To the Editor:
Heartland Payment Systems announced last month one of the largest data breaches on record ["Post-Breach Goal: Wider Encryption" Jan. 29]. Hackers implemented malware to gain access to Heartland's systems and escaped with 100 million credit and debit card numbers.
The end result could see millions of citizens become the victims of identity theft, potentially costing millions of dollars in fraud losses.
From RBS Worldpay, Hannaford Brothers Co., and TJX Cos. Inc. to CardSystems Solutions and now Heartland Payment Systems, we're now in the hundreds of millions of people affected by data breach, impacting nearly every family in America.
Organizations continue to be more concerned with their bottom line than the well-being of their customers. This callous attitude was antiquated in 2005, much less 2009. We must take action now. True cybersecurity will not become a reality until governments and corporations are held accountable for protecting citizen data. What is it going to take for organizations and governments to act?

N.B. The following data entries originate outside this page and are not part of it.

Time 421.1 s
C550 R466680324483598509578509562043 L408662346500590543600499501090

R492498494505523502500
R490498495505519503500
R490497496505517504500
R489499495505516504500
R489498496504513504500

From my perspective, these critical actions are necessary.
Organizations must encrypt all customer information and card numbers — even inside the network. Organizations should also implement policies for strong authentication and persistent encryption — files or data remain encrypted no matter where they are moved, copied, sent, or stored.
Congress must standardize data breach notification laws and call for technology that truly protects consumer information. A national data breach bill, which is currently held up in congressional committee, would standardize the sea of fragmented data breach laws currently on the books in 38 states. This unified approach will make it less costly for all organizations to do business — not to mention protect the interests of consumers.
Now is the time for the Obama administration to implement change that truly helps protect the identities of Americans. Fraud will continue to plague financial institutions, retailers, corporations, and their customers until stronger data security policies are in place. President Obama has promised to make cybersecurity a top priority; now his administration, Congress, and corporate leaders need to fulfill that promise.Bill Conner
President and CEO
DallasEditor's Note: Entrust is a provider of digital security technology.